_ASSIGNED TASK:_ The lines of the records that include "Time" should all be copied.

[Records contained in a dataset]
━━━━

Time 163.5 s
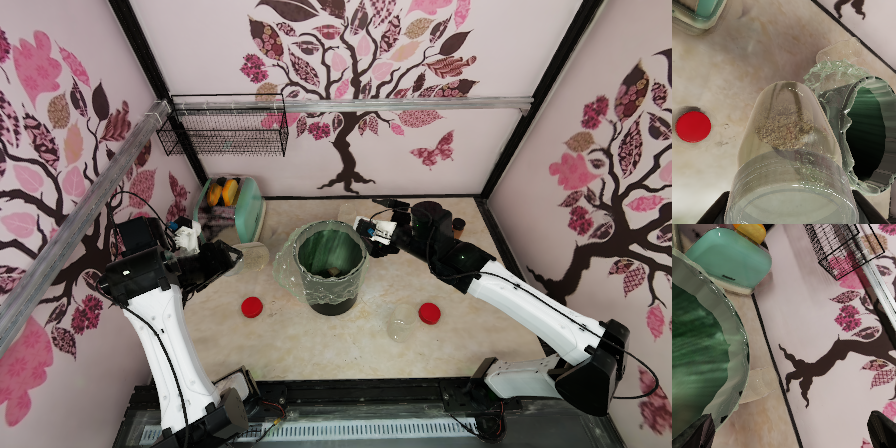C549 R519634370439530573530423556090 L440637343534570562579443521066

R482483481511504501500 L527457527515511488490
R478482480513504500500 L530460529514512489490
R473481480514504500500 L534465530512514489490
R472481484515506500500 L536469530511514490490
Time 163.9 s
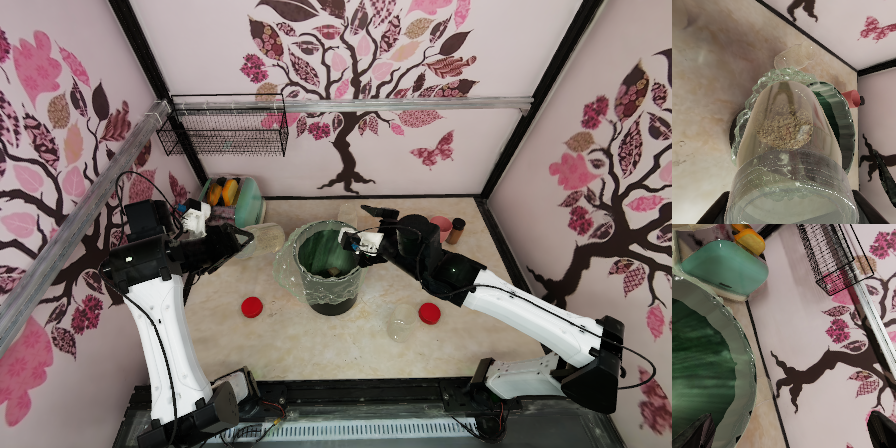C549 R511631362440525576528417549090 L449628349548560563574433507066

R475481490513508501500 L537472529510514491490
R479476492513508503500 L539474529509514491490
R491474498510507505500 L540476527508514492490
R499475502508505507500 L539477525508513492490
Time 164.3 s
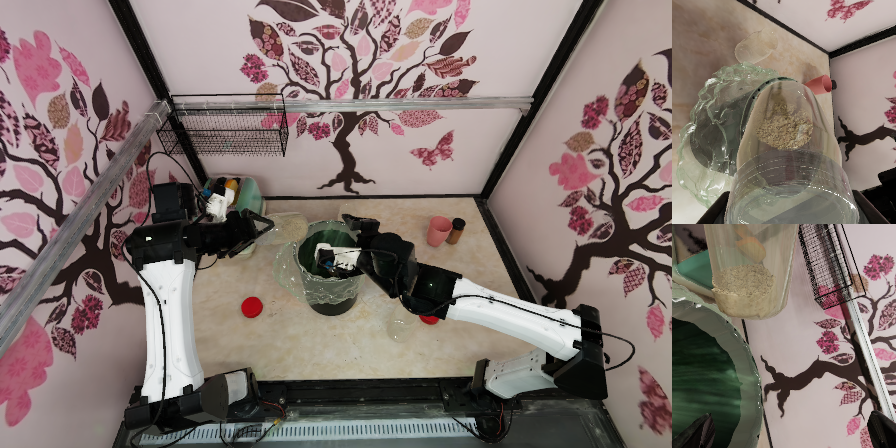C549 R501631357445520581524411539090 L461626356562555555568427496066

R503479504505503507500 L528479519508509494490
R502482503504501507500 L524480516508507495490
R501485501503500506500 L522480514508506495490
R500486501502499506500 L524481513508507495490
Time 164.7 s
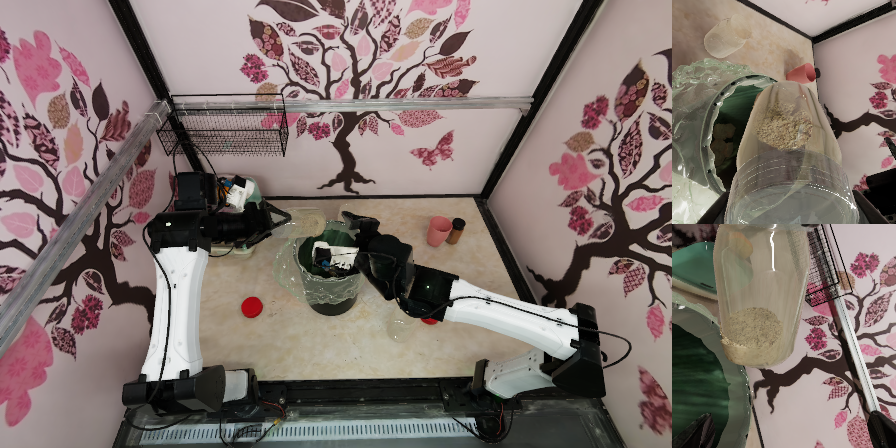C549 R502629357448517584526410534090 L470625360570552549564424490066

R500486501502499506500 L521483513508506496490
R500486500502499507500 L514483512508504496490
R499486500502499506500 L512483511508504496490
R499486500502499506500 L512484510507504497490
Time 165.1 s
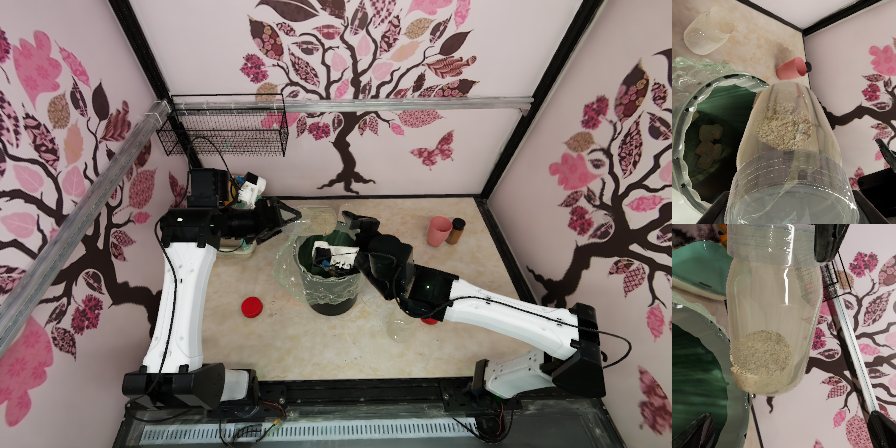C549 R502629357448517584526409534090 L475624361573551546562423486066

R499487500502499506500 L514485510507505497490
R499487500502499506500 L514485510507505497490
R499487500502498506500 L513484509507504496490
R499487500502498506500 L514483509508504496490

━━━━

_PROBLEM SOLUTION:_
Time 163.5 s
Time 163.9 s
Time 164.3 s
Time 164.7 s
Time 165.1 s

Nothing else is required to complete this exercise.